Os tubarões-baleia, aparentemente, foram poupados devido ao seu tamanho prodigioso. Crescendo para uma extensão média de cerca de 30 metros e pesando cerca de 10 toneladas, estes gigantes são geralmente muito grandes para pequenos barcos para trazer para o mercado e difíceis de pescar com isca, uma vez que comem plâncton. Cochran diz que apenas uma vez, nos sete anos em que esteve lá, ouviu falar de um pescador trazendo um tubarão-baleia, depois que ele se enredou em sua rede.

Para todas as outras espécies de tubarões do Mar Vermelho, a principal ameaça é a pesca. Apesar de tecnicamente ilegal em águas sauditas sob decreto real desde 2008, Spaet diz que a pesca de tubarão ainda é amplamente praticada e muitos pescadores nem sabem que a regra existe. "A lei não está fazendo nada", diz ela.

Em termos de declínio de tubarões, é difícil apontar o dedo para outro lugar, diz ela, já que o Mar Vermelho tem pouca poluição e quase nada de turismo.
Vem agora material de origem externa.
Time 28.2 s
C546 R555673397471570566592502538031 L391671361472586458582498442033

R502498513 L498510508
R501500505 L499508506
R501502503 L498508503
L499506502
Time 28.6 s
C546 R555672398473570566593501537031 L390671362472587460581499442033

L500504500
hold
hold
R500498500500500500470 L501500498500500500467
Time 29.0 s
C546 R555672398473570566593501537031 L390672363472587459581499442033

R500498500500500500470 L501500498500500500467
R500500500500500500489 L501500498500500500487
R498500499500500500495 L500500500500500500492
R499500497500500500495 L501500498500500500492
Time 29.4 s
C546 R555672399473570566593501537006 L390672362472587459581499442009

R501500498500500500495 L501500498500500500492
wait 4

A equipe de Spaet também pesquisou as águas do estreito no lado sudanês, onde os moradores locais não pesam muito para os tubarões. "As populações eram extremamente saudáveis ​​e a única diferença era a pesca", diz Spaet, acrescentando que o país africano agora tem um pouco de turismo focado em tubarões-baleia, o que também ajuda a concentrar a atenção da conservação nessa espécie.

Essas técnicas de pesca de tubarão são indiscriminadas; um estudo anterior na Fisheries Research, no qual Spaet participou, mostra que os pescadores têm como alvo áreas de viveiros rasos e capturam centenas de tubarões. "Eles basicamente acabam com uma geração inteira em um dia", diz ela, acrescentando que os tubarões-martelo e as populações de tubarões-de-cauda-dura foram particularmente atingidos por essa prática.
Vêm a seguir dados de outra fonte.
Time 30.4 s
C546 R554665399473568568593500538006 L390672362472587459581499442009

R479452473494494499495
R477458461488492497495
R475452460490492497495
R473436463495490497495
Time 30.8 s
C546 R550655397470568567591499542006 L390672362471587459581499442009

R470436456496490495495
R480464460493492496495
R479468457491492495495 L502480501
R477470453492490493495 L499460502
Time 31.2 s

Muitas dessas capturas acabaram no mercado de peixe, onde ela fez pesquisas. Spaet diz que teve que passar por poças de sangue misturadas com o petróleo dos carros, com carcaças de tubarões dispostas à venda no solo sob o sol ardente da Arábia Saudita. "O cheiro do mercado de peixe é inacreditável", diz ela.

Bond diz que as evidências mostram que os tubarões se saem melhor em áreas marinhas protegidas, seja devido à colheita menos direta do peixe ou se isso significa que eles se beneficiam de uma base maior de presas nessas áreas. Embora a Arábia Saudita tenha regras contra a pesca de tubarões, é importante começar a aplicá-las imediatamente em vez de cinco ou dez anos, diz ele.
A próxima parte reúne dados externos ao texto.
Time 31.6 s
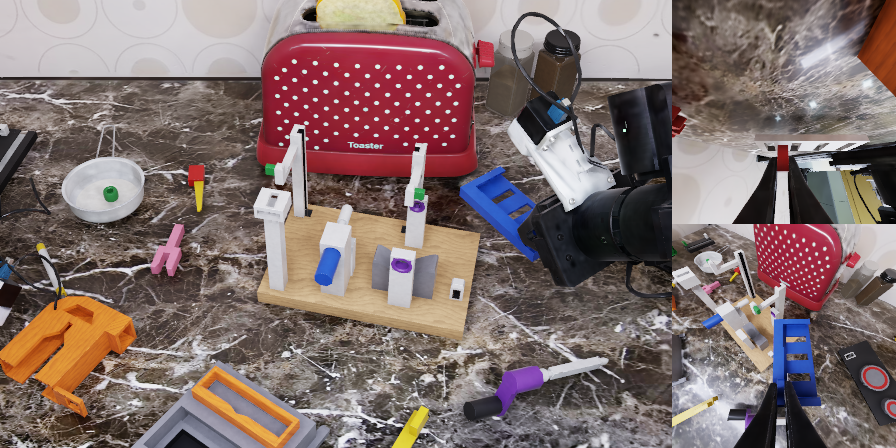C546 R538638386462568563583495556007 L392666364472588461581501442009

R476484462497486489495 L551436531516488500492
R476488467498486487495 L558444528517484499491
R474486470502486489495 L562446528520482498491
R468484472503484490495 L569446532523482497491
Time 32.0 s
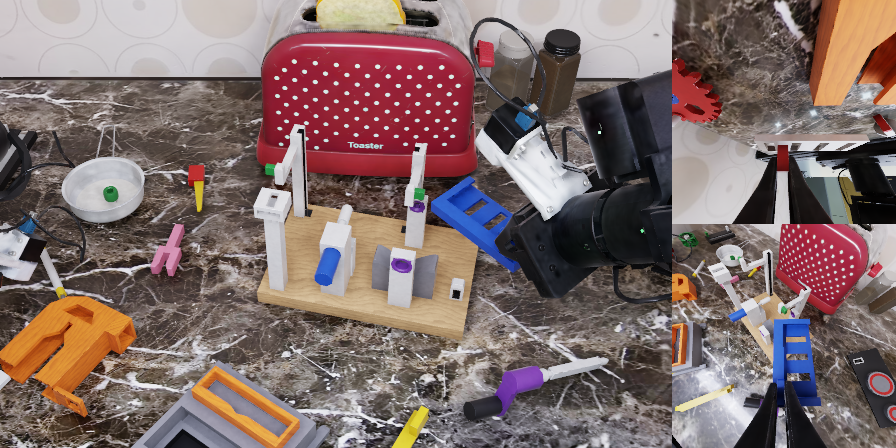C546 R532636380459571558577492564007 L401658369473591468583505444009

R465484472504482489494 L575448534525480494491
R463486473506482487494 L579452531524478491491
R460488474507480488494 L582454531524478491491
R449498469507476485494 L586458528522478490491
Spaet diz que as leis seriam relativamente simples de aplicar, porque a guarda costeira saudita já verifica a maioria dos barcos que entram e saem para o porto. Mas pode ser tarde demais: ela acredita que várias espécies já podem estar condenadas. “Eu acho que [nosso estudo] mostra claramente que se reduzirmos a pesca no lado saudita, teríamos a chance de recuperar pelo menos algumas das espécies.”